Knobloch entsetzt von AfD-Rede

"Beleidigung für alle Deutschen"

Mit seiner Kritik am Holocaust-Gedenken hat der Thüringer AfD-Chef Björn Höcke Entrüstung ausgelöst. "Wir erleben eine regelrechte braune Renaissance", warnt Charlotte Knobloch im Gespräch mit domradio.de.

Charlotte Knobloch / © Peter Kneffel (dpa)
Charlotte Knobloch / © Peter Kneffel ( dpa )

domradio.de: Was machen die Äußerungen von Höcke mit Ihnen?

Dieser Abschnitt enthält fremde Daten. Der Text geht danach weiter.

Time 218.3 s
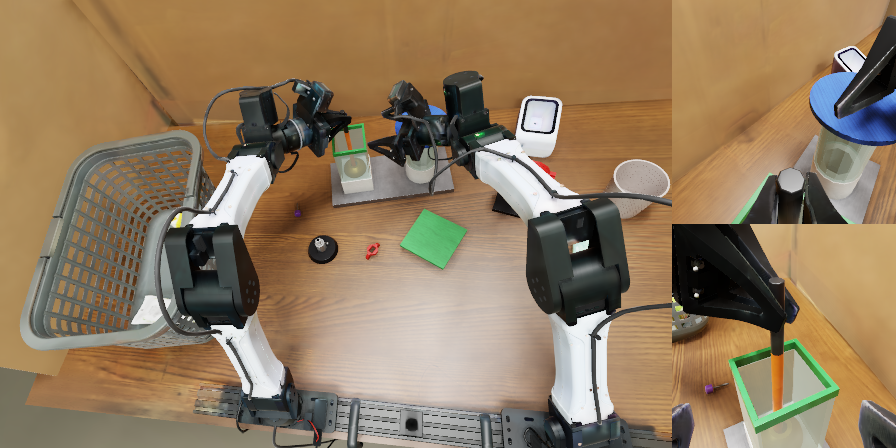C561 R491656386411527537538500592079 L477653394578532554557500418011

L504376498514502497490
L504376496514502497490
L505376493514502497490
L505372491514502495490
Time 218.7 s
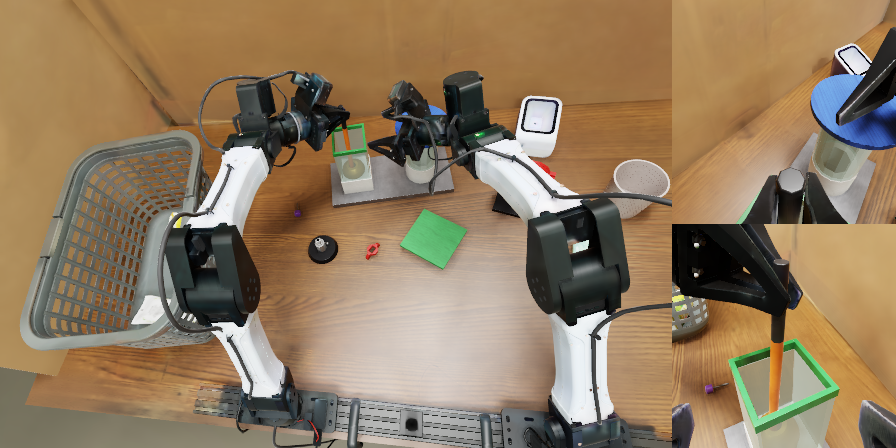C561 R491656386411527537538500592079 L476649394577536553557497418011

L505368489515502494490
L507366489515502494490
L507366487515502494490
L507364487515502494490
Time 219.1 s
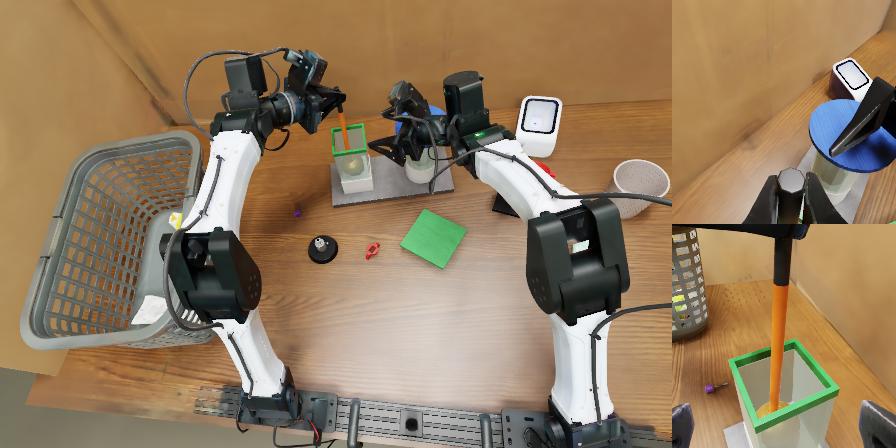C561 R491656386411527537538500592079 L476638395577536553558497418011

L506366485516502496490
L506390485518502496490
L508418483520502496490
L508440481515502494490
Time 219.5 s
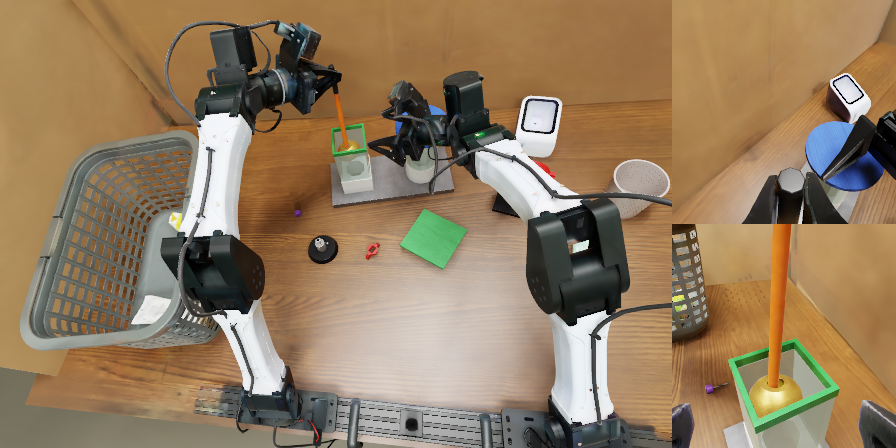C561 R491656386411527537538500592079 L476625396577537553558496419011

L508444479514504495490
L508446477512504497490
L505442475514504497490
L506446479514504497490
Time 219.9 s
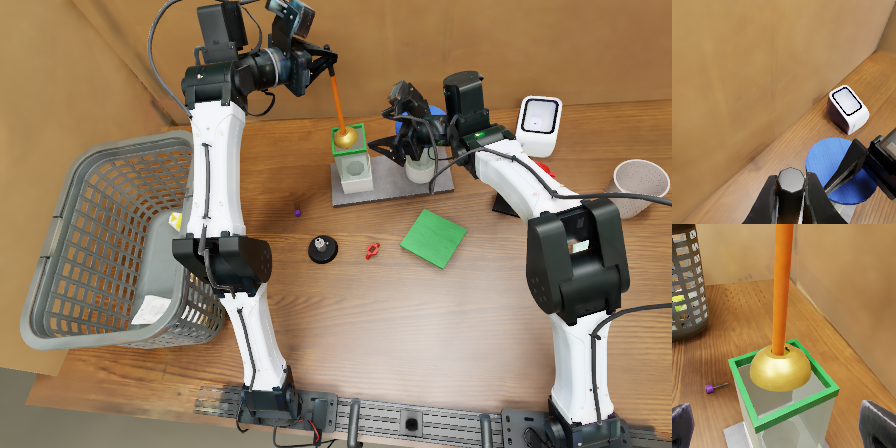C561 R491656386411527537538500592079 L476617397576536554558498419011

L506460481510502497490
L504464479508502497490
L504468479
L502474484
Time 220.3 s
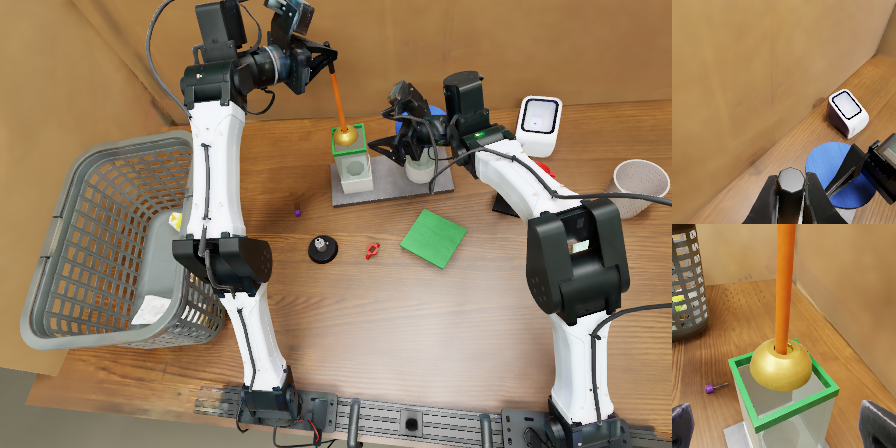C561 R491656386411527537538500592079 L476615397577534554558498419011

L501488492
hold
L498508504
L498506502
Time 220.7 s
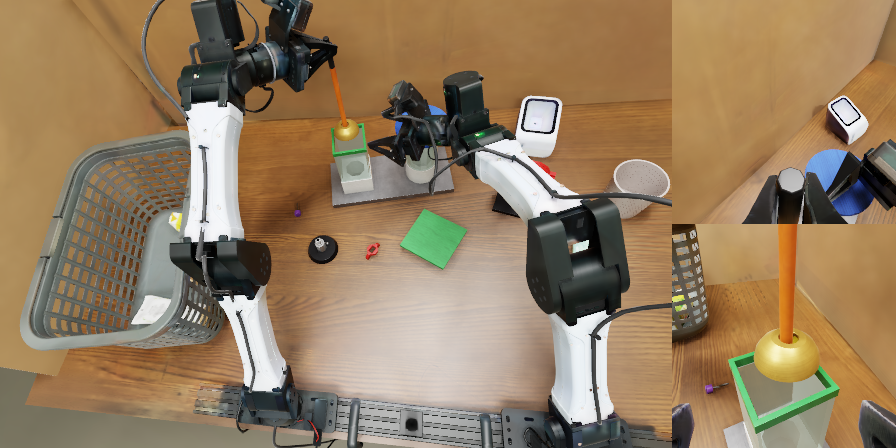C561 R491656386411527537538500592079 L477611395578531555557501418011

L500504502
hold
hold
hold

Charlotte Knobloch (ehemalige Präsidentin des Zentralrates der Juden): Ich hätte das nicht für möglich gehalten. In unserem Land, in dem so viel aufgeklärt wurde und in der Erinnerungskultur immer einen hohen Stellenwert hatte, ist eine Relativierung des Holocaust ebenso wie seine Leugnung unerträglich. Das ist nicht nur eine Schändung unseres Gedenkens an die sechs Millionen ermordeten Juden, das ist eine Beleidigung für alle Deutschen. Es schadet dem Ansehen unseres Landes. Das hat Deutschland nicht verdient.

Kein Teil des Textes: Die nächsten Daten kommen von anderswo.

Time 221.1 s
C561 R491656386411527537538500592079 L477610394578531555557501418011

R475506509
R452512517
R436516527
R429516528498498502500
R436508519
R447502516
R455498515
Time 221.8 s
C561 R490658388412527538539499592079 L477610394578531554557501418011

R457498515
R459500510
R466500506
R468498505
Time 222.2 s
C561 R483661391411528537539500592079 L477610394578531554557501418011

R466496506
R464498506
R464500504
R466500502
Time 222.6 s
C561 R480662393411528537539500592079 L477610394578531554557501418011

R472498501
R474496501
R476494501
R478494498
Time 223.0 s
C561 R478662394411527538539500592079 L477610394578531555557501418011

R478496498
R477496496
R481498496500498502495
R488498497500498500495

Für ihn ist völkischer Nationalismus ein Volksbegriff, der Minderheiten und bestimmte Gruppierungen ausgrenzt, ächtet und diffamiert. Davon geht er aus.  Mit seiner Rede hat er jetzt wieder antisemitische Stereotype geliefert und seine Ressentiments werden genährt  und untermauert. Er betreibt Geschichtsklitterei – und das eine Woche vor dem Holocaustgedenktag am 27. Januar. Aber daran sehen wir, dass es immer wichtiger wird, uns mit den dunkelsten Kapiteln deutscher Geschichte zu beschäftigen, um das zu vermeiden, was diese Partei mit unserem Land vorhat.

domradio.de: Höcke hat gesagt, das Denkmal sei ein Denkmal der Schande.

Knobloch: Das kann nur ein Mensch mit einer vergifteten politischen Kultur, die er in die gesellschaftliche Debatte in unserem Land einbringen möchte, so ausdrücken. Es ist ein Zeichen dafür, wessen Geist er ist. Für mich ist das ein Zeichen, wie schnell und unaufhaltsam die Decke der Zivilisation in Stücke gerissen werden kann. Das sage ich natürlich auch in Hinblick auf das gestrige NPD-Urteil.

domradio.de: Hängen diese beiden Ereignisse für Sie zusammen?

Knobloch: Ich gehe davon aus, wenn die Aussage an einem Tag dem NPD-Urteil kommt, dass da Zusammenhänge bestehen. Wir sehen, wie brisant das Problem des Rechtsextremismus in Deutschland ist. Wir erleben eine regelrechte braune Renaissance - das brauche ich nicht zu unterstreichen.

domradio.de: Gibt es irgendetwas, was Sie von der Politik erwarten? Was würden Sie sich wünschen?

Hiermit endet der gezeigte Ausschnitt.